August 23, 2013

Reverse mortgages require careful consideration

By now, everyone has seen the television ads with famous spokesmen touting the benefits of reverse mortgages.

By now, everyone has seen the television ads with famous spokesmen touting the benefits of reverse mortgages.

They can be a valuable tool for some but are definitely not for everyone. Success stories are out there, but so are accounts of older Americans who have lost their homes or savings when they succumbed to aggressive marketing used by some to sell reverse mortgage loans.

The National Reverse Mortgage Lenders Association reports that around 595,000 households have an outstanding reverse mortgage loan. The New York Times has reported that the rate of default on those loans is at a record high 9.4 percent.

In recent years, several large lenders have backed out of the reverse mortgage loan business – among them Bank of America, Wells Fargo and MetLife – citing falling housing prices and difficulty in assessing borrowers’ ability to repay. Wells Fargo cited concerns about the reputational risks of foreclosing on seniors who defaulted.

A reverse mortgage, also known as a Home Equity Conversion Mortgage, is a special type of home loan that lets the homeowner convert a portion of the equity on a home into cash. It differs from a regular home equity loan in several ways:

• You must be 62 or older to qualify.
• There are no income requirements to obtain the loan.
• You do not have to repay the loan until you either no longer live in the home or you fail to meet the obligations of the mortgage.

You may receive your money either as fixed monthly payments, a lump sum payment, a line of credit or a combination of these. The reason these loans are called reverse mortgages is because the traditional mortgage payback stream is reversed so that instead of making payments to the lender, the lender makes payments to the borrower.

Reverse mortgage loans were originally conceived as a way of helping those in or near retirement with limited income pay off their debts, cover monthly living expenses or pay for health care. There is, however, no restriction on how borrowers may use that money.

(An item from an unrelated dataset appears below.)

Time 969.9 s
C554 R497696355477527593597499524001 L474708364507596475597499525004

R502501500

Those considering a reverse mortgage are urged to shop around and compare offers. Some lenders charge relatively high origination fees. There are closing charges and servicing fees.

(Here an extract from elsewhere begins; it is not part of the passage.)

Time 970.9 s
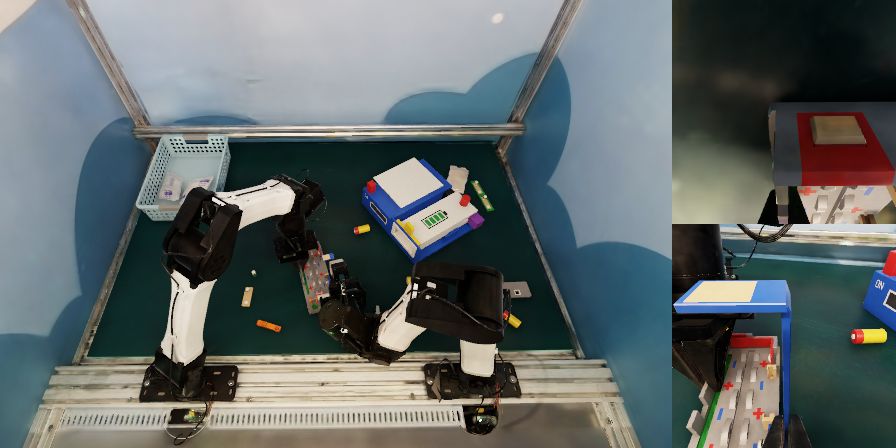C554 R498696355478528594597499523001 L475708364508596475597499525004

The traditional reverse mortgage has a hefty upfront FHA mortgage insurance premium, sometimes as much as 2 percent of the home’s value. A newer type called the HECM Saver is less expensive because of elimination of the insurance fee, but the loan amount is smaller.

Practices that have earned criticism for some reverse mortgage brokers include:

• Overly aggressive selling to those who really can’t afford the large fees.
• Persuading borrowers to not list their spouses on the loan. That can mean eviction for the surviving spouse after the listed borrower’s death.
• Concealing the fact that the borrower still has to pay property taxes, maintenance and insurance.
• Falsely stating in ads that “you can’t lose your home.”
• Pushing the borrower to take one big cash payment with a fixed interest rate rather than a line of credit over time.

Consumers interested in a reverse mortgage can receive free information by contacting the National Council on Aging at 800-510-0301. The FHA requires applicants to receive consumer information counseling. That is available by calling 800-569-4287.